Monday, July 30, 2012

That [obstetrical dilemma] really tied the [human evolution] together. Part 1.

Some impressive colleagues and I* are about to have a paper published that pulls the rug out from under a classic paleoanthropological hypothesis/theory.

Scratch that. If we're gonna do this Lebowski theme right, I just have to say that our paper will have “micturated upon” an old beloved rug, I mean story.

Trust me. Our research did not come from a “shut the [bleep] up, Donny” dismissive sort of place nor did it come from a “the bums will always lose” holier-than-thou sort of place. Nothing like that.

It came from honest to goodness seeking to understand, man.
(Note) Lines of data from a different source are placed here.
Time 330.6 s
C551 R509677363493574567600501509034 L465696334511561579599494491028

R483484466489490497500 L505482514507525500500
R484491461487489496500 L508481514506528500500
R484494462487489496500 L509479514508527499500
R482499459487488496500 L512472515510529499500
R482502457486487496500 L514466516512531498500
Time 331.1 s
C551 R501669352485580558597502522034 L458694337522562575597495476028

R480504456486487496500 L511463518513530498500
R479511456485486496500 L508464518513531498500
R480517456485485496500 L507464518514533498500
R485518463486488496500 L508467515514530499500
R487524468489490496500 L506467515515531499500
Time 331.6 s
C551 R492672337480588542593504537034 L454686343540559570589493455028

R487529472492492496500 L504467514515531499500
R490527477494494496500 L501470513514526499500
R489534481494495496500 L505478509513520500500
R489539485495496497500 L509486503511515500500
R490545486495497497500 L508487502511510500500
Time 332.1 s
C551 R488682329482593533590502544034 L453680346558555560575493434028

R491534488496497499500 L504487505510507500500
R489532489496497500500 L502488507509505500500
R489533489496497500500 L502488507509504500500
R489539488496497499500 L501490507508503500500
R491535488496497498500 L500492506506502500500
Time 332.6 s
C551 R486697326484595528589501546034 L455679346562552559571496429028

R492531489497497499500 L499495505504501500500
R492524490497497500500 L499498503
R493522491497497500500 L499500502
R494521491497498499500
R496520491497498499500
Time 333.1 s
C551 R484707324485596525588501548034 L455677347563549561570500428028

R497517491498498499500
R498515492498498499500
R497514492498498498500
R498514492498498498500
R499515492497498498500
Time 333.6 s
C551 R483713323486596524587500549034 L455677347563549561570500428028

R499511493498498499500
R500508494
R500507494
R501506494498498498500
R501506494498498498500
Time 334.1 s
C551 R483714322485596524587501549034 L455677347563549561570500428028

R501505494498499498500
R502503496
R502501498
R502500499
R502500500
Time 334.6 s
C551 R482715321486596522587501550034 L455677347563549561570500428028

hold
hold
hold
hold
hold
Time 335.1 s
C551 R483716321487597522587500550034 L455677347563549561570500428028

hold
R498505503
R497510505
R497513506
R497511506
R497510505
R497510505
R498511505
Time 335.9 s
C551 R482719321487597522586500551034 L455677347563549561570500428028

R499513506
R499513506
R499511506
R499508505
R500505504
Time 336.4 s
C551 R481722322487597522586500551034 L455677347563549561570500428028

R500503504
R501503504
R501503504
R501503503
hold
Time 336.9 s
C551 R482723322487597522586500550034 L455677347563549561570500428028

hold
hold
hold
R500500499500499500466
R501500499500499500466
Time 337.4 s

Here's the old beloved story:

The obstetrical dilemma (OD) hypothesis = Simultaneous selection for big-brained (or simply big) babies and bipedal locomotion caused a dilemma because while babies must be large, birth canals must remain small. The consequences of this dilemma, which are often called “solutions” and “tradeoffs,” include (1) difficult and dangerous childbirth with universal assistance due to the tight fit, (2) relatively underdeveloped, helpless, often termed “secondarily altricial” neonates compared to all other primates which are precocial, and (3) compromised or sub-optimal female locomotion, since (4) selection has favored sexual dimorphism in the human pelvis with females having not just relatively wider but absolutely wider dimensions of the birth canal.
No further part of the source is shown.